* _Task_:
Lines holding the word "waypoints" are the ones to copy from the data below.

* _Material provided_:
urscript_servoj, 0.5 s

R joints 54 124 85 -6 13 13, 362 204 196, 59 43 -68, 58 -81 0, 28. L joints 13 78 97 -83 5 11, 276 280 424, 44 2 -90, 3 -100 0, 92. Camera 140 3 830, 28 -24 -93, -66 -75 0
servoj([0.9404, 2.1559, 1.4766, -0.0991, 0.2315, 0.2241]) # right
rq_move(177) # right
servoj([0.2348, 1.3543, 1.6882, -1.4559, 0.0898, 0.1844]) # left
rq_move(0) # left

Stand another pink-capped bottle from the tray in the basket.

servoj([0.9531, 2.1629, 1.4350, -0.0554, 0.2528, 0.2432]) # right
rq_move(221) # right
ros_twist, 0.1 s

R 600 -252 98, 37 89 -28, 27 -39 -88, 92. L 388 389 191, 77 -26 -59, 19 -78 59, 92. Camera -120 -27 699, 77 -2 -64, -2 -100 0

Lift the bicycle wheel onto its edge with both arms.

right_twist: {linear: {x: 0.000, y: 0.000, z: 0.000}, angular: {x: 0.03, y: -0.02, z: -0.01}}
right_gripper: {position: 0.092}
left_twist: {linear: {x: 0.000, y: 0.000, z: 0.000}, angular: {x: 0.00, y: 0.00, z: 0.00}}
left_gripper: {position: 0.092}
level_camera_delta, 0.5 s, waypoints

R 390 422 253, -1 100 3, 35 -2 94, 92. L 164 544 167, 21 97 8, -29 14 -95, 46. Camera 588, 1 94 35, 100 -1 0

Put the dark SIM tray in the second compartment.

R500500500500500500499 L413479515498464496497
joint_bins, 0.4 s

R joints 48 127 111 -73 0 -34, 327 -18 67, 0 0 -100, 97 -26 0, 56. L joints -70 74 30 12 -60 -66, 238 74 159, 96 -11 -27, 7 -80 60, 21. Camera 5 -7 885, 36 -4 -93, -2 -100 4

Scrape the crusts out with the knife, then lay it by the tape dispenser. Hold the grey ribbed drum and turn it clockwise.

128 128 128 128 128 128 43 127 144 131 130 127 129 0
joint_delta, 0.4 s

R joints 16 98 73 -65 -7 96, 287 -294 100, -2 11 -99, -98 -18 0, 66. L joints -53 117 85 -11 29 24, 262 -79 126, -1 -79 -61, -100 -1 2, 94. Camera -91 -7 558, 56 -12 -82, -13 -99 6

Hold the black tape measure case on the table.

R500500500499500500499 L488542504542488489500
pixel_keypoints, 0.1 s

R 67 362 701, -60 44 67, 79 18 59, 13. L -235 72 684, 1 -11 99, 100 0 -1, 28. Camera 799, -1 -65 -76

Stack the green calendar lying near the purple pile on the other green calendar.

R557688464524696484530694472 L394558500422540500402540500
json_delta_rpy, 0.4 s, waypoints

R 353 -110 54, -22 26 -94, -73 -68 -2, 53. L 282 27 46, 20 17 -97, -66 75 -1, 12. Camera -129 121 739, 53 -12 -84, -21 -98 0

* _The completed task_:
level_camera_delta, 0.5 s, waypoints
json_delta_rpy, 0.4 s, waypoints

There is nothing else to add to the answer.